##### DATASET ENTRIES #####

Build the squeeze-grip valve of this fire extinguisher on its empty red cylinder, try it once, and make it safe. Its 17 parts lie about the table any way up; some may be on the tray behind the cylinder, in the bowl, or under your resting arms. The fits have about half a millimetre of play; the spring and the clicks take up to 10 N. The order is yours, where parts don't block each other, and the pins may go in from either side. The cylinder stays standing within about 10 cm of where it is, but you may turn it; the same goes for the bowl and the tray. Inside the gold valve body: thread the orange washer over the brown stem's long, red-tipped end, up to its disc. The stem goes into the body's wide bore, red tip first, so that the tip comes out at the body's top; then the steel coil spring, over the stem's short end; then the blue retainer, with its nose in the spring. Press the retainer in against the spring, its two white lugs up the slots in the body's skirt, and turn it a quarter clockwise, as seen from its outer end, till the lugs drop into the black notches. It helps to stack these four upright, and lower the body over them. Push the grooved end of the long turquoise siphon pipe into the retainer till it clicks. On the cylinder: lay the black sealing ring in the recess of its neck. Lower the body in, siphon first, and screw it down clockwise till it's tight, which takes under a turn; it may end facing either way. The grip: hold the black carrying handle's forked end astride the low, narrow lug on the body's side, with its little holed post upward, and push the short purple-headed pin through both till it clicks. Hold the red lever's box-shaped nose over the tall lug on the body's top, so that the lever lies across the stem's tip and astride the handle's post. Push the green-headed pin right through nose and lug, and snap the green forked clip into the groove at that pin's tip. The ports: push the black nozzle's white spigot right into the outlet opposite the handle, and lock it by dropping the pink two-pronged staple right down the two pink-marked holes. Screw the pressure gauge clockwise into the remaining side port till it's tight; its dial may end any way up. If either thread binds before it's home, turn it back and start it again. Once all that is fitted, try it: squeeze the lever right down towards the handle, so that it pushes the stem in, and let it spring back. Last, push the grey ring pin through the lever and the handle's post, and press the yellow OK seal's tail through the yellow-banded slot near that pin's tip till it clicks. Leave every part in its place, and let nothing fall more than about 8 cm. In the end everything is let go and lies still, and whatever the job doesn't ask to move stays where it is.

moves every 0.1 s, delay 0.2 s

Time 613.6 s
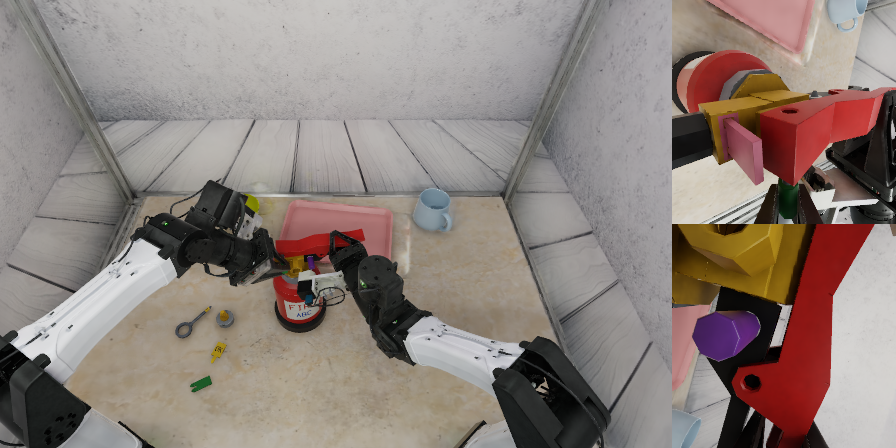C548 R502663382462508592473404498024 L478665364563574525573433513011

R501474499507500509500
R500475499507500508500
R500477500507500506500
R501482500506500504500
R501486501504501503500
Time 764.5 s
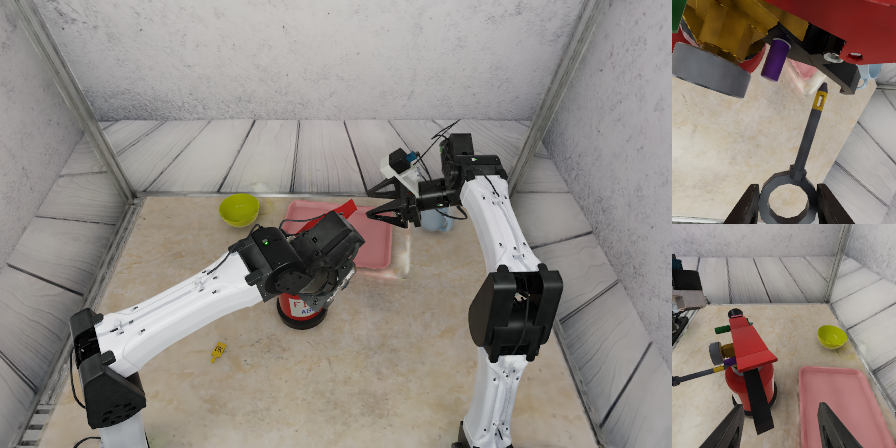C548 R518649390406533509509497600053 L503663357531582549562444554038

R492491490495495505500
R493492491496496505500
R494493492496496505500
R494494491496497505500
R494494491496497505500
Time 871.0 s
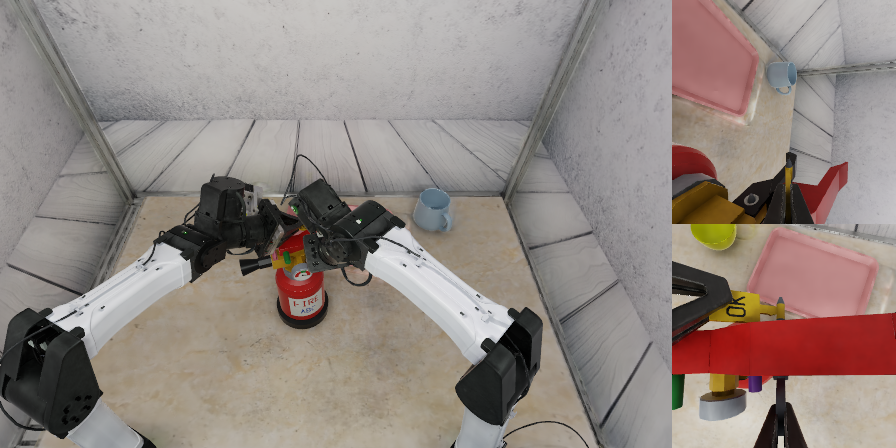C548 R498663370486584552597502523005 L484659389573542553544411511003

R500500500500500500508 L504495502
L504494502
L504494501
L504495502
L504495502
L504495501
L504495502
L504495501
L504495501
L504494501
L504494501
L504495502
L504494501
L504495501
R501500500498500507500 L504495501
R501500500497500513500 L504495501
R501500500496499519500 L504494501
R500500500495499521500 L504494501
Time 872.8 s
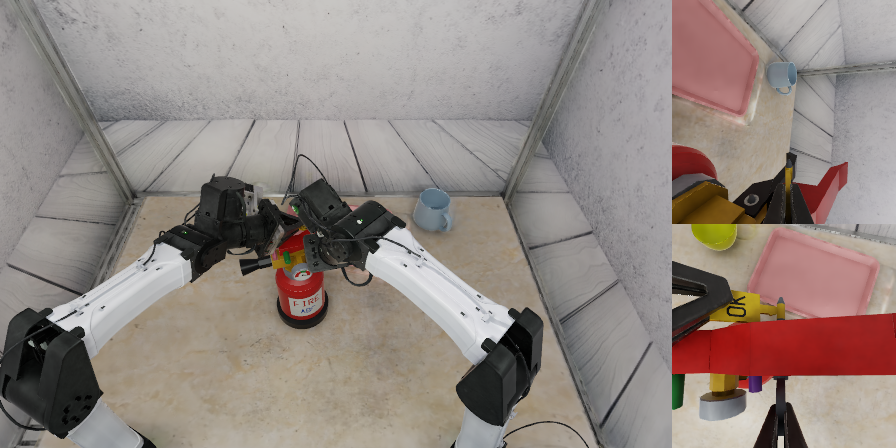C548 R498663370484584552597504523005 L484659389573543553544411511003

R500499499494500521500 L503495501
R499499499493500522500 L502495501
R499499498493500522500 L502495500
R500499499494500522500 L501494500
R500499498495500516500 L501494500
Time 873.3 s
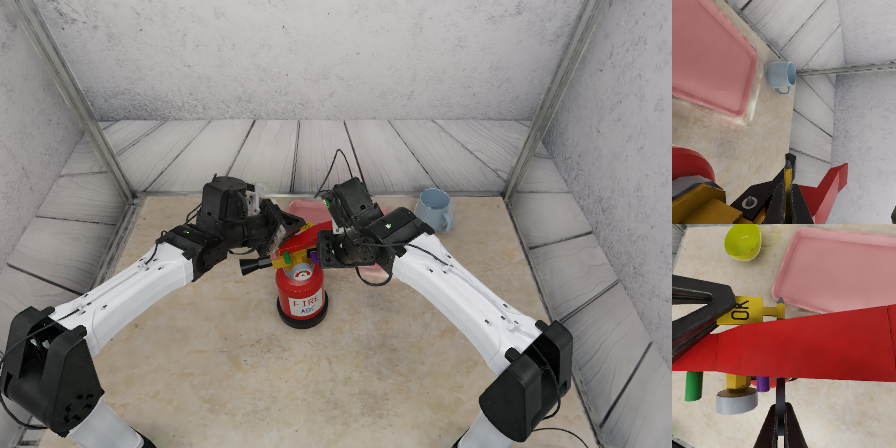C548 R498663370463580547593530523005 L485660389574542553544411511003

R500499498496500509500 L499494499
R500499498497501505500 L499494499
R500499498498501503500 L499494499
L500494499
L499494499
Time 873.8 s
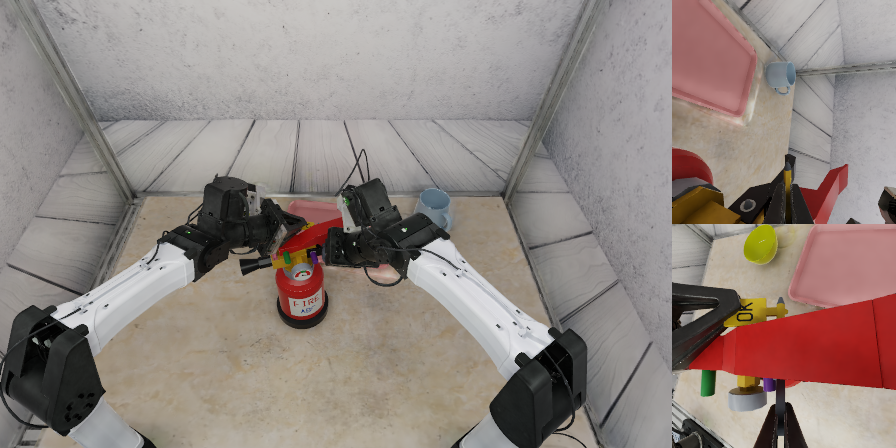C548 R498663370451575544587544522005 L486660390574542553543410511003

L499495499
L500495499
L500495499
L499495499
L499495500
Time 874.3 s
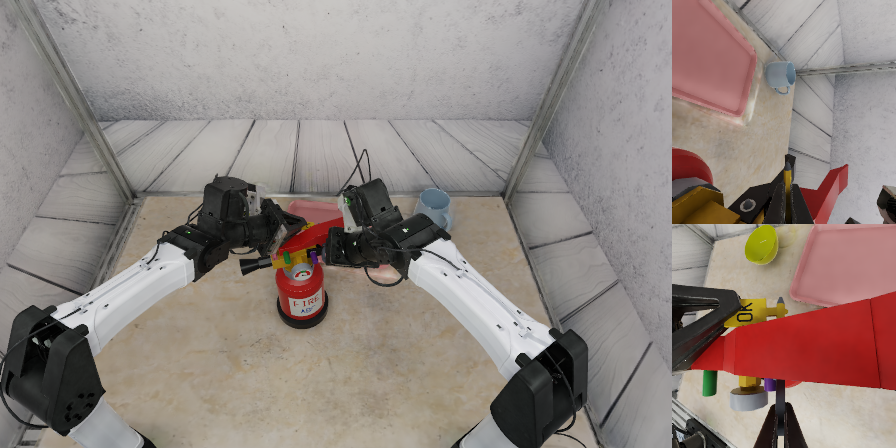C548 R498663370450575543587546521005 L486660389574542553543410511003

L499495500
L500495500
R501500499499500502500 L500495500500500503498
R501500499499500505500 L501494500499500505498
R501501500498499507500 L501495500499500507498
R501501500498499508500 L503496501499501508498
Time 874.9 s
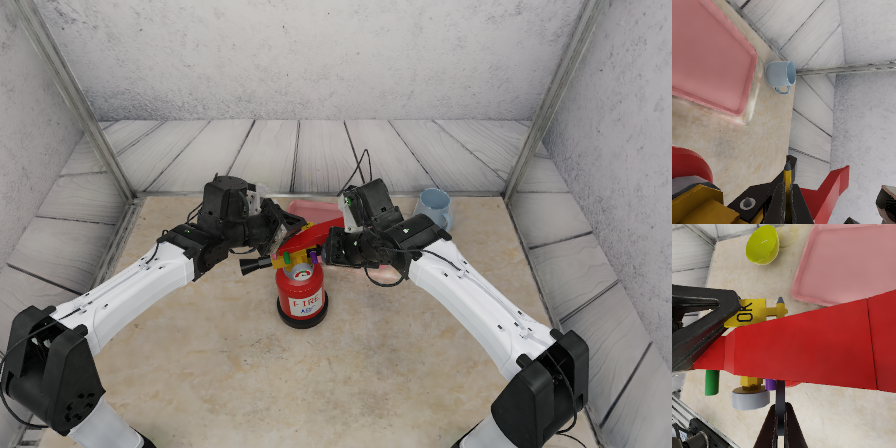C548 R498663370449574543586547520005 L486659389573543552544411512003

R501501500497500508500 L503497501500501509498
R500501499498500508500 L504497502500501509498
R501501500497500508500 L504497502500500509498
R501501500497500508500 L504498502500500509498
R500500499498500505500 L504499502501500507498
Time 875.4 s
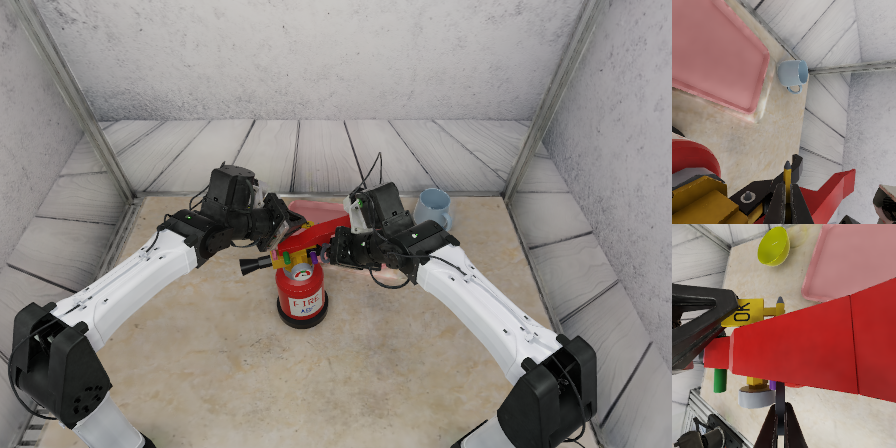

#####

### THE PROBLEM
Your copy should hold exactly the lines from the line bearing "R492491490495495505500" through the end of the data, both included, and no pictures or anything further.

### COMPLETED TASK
R492491490495495505500
R493492491496496505500
R494493492496496505500
R494494491496497505500
R494494491496497505500
Time 871.0 s
C548 R498663370486584552597502523005 L484659389573542553544411511003

R500500500500500500508 L504495502
L504494502
L504494501
L504495502
L504495502
L504495501
L504495502
L504495501
L504495501
L504494501
L504494501
L504495502
L504494501
L504495501
R501500500498500507500 L504495501
R501500500497500513500 L504495501
R501500500496499519500 L504494501
R500500500495499521500 L504494501
Time 872.8 s
C548 R498663370484584552597504523005 L484659389573543553544411511003

R500499499494500521500 L503495501
R499499499493500522500 L502495501
R499499498493500522500 L502495500
R500499499494500522500 L501494500
R500499498495500516500 L501494500
Time 873.3 s
C548 R498663370463580547593530523005 L485660389574542553544411511003

R500499498496500509500 L499494499
R500499498497501505500 L499494499
R500499498498501503500 L499494499
L500494499
L499494499
Time 873.8 s
C548 R498663370451575544587544522005 L486660390574542553543410511003

L499495499
L500495499
L500495499
L499495499
L499495500
Time 874.3 s
C548 R498663370450575543587546521005 L486660389574542553543410511003

L499495500
L500495500
R501500499499500502500 L500495500500500503498
R501500499499500505500 L501494500499500505498
R501501500498499507500 L501495500499500507498
R501501500498499508500 L503496501499501508498
Time 874.9 s
C548 R498663370449574543586547520005 L486659389573543552544411512003

R501501500497500508500 L503497501500501509498
R500501499498500508500 L504497502500501509498
R501501500497500508500 L504497502500500509498
R501501500497500508500 L504498502500500509498
R500500499498500505500 L504499502501500507498
Time 875.4 s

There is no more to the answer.